The MirrorARCHIVES: July 17 - July 23.2008 Vol. 24 No. 5  
Vidiot's Box

 


With a resume that includes PIL, Pigface, Ministry and Killing Joke, drummer-and-more Martin Atkins seems qualified enough to have authored the authoritative book Tour:Smart and teach the course “The Business of Touring” at Chicago’s Columbia College. You kinda get the two, condensed and crammed together, with the DVD Tour:Smart… And Break the Band (MVDvisual).

While a creature of the tech-geek hard-rock realm, Atkins shares pearls of doubtlessly hard-earned wisdom that most any amateur—excuse me, “indie”—musician would do well to heed. He spouts in a series of short, rough-hewn talking-head clips, and he’s a fairly entertaining orator, chatty if a bit choleric.

A lot of his insights and advisories have that slap-your-forehead quality of seeming so obvious once stated.

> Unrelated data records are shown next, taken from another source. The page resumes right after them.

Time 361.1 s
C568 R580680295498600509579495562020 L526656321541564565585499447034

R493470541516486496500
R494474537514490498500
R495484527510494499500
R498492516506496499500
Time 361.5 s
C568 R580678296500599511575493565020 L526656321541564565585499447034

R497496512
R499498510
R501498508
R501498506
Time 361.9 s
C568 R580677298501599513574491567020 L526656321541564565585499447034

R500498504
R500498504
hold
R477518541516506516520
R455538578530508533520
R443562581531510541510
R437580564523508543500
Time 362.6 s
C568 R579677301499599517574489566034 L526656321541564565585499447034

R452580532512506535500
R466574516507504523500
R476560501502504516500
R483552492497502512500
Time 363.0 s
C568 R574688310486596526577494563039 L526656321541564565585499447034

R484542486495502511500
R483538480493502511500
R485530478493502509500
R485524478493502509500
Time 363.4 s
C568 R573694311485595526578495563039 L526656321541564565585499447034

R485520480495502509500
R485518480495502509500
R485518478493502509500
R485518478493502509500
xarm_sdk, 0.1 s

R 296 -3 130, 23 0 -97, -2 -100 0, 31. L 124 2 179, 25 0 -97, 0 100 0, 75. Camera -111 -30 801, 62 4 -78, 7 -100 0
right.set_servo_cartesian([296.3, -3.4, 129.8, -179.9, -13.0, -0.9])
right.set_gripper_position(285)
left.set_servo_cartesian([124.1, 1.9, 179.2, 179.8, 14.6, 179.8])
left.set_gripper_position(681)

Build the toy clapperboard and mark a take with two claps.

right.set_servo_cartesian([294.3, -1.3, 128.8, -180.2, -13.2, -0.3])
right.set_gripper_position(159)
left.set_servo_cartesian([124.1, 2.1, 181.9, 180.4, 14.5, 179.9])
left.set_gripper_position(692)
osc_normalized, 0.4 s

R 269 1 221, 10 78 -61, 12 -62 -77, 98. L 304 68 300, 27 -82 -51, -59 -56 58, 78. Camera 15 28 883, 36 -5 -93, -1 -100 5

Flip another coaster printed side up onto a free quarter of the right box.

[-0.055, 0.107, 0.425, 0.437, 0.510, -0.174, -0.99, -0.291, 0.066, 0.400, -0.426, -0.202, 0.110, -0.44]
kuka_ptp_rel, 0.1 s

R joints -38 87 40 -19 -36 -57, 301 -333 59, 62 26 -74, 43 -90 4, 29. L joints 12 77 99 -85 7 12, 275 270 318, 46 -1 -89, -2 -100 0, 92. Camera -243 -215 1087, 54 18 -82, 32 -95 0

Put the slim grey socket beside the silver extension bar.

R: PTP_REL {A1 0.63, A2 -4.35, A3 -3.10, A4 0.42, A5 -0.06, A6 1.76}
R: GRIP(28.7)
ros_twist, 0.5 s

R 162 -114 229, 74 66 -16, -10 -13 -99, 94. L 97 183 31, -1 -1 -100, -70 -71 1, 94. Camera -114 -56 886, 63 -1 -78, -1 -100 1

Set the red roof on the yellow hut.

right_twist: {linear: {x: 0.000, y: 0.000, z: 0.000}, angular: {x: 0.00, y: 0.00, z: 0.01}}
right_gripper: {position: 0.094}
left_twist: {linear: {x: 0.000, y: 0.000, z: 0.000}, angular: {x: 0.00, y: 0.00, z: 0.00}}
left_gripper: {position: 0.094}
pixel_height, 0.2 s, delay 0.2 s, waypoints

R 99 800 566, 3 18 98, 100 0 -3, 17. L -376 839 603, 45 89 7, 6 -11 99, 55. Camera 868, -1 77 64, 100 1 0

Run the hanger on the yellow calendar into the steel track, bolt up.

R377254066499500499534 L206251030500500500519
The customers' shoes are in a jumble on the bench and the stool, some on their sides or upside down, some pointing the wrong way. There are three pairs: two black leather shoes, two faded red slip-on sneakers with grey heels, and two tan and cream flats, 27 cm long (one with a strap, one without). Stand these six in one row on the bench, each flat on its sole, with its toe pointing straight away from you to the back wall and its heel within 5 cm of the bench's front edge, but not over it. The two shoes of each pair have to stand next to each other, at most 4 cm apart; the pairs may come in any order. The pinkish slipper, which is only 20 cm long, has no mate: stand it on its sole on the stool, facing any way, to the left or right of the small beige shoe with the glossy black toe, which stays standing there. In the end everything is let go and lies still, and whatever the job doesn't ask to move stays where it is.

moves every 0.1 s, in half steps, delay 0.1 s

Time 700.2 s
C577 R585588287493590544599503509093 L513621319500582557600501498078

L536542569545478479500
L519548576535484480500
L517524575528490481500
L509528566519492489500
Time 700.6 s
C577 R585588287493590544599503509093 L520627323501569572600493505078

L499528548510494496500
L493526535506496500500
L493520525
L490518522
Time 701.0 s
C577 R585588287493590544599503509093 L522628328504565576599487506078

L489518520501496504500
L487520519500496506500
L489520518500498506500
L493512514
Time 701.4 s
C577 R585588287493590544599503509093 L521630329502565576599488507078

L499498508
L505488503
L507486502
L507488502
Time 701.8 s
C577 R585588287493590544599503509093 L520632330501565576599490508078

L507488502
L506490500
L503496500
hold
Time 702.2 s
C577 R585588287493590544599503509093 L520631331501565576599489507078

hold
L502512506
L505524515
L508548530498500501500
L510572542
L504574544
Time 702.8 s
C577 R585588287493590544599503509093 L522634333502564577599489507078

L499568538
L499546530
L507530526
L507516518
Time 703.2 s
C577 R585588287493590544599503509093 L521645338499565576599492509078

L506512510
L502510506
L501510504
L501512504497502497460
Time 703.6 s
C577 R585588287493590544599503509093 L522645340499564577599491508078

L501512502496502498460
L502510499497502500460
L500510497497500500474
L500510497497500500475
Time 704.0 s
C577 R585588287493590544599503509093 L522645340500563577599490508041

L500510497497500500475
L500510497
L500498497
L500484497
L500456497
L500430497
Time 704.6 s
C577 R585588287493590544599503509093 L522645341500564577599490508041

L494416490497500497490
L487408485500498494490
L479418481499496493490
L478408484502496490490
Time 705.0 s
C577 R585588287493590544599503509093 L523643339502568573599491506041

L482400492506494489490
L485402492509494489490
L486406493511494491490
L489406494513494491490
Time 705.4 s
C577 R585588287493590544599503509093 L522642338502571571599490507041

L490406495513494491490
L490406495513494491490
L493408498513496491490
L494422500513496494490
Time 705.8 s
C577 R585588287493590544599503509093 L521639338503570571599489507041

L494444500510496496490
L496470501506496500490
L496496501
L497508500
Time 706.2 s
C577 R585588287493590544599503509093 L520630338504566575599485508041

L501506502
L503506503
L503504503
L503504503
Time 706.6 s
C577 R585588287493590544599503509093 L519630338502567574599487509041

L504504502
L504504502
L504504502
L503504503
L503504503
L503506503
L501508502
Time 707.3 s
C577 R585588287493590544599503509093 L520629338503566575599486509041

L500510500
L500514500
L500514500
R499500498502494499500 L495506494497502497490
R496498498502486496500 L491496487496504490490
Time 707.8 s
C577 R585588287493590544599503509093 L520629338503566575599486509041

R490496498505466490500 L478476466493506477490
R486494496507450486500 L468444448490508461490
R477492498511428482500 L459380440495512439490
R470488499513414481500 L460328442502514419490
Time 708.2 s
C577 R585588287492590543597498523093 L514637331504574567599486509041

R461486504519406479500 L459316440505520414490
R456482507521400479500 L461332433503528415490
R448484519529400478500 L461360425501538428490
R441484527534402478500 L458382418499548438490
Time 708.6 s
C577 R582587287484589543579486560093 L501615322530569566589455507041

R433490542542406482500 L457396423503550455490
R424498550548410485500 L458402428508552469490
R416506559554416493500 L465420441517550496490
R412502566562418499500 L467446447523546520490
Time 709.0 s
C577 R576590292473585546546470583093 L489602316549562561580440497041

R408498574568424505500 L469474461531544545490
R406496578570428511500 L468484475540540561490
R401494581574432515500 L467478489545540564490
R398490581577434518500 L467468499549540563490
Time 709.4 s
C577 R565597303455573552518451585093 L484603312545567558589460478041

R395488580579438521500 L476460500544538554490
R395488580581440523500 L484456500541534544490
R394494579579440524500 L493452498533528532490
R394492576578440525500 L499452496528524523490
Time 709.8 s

His patented “Five-Pointed Star Inward Facing Crush” principle, for instance—a base-building strategy involving feeder cities and e-mail lists—is bang on.

Atkins puts his own savvy to the test in the lo-fi doc Sixteen Days in China, which sees him flying by the seat of his pants through an underground musical safari in Beijing, struggling to assemble the musicians and material that would fill up his Invisible label’s Look Directly Into the Sun: China Pop 2007 compilation and China Dub Soundsystem album, despite a cavalcade of hassles (many of Atkins’s own doofy devising).

It’s far more self-involved than the similar rock docs Wasted Orient and Beijing Bubbles, but an informative peep nonetheless into an emerging pop-cultural pole—Atkins’s contention that Beijing rock dive D-22 is CBGB’s reborn may not be entirely hyperbolic. The slideshow of Mao-vintage, two-tone propaganda posters is a sweet bonus.